Published February 1, 2020 | Version v1
Journal article

Accelerating hybrid and compact neural networks targeting perception and control domains with coarse-grained dataflow reconfiguration

  • 1. Shenzhen Institutes of Advanced Technology, Chinese Academy of Sciences, Shenzhen 518055 (China)
  • 2. School of Microelectronics, Xidian University, Xi'an710071 (China)
  • 3. School of Information and Communication, Guilin University of Electronic Technology, Guilin 541004 (China)
  • 4. Changzhou Campus of Hohai University, Changzhou 213022 (China)

Description

Driven by continuous scaling of nanoscale semiconductor technologies, the past years have witnessed the progressive advancement of machine learning techniques and applications. Recently, dedicated machine learning accelerators, especially for neural networks, have attracted the research interests of computer architects and VLSI designers. State-of-the-art accelerators increase performance by deploying a huge amount of processing elements, however still face the issue of degraded resource utilization across hybrid and non-standard algorithmic kernels. In this work, we exploit the properties of important neural network kernels for both perception and control to propose a reconfigurable dataflow processor, which adjusts the patterns of data flowing, functionalities of processing elements and on-chip storages according to network kernels. In contrast to state-of-the-art fine-grained data flowing techniques, the proposed coarse-grained dataflow reconfiguration approach enables extensive sharing of computing and storage resources.
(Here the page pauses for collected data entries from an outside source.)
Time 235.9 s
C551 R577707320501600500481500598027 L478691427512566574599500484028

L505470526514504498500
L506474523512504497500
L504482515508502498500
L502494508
Three hybrid networks for MobileNet, deep reinforcement learning and sequence classification are constructed and analyzed with customized instruction sets and toolchain. A test chip has been designed and fabricated under UMC 65 nm CMOS technology, with the measured power consumption of 7.51 mW under 100 MHz frequency on a die size of 1.8 × 1.8 mm2. (paper)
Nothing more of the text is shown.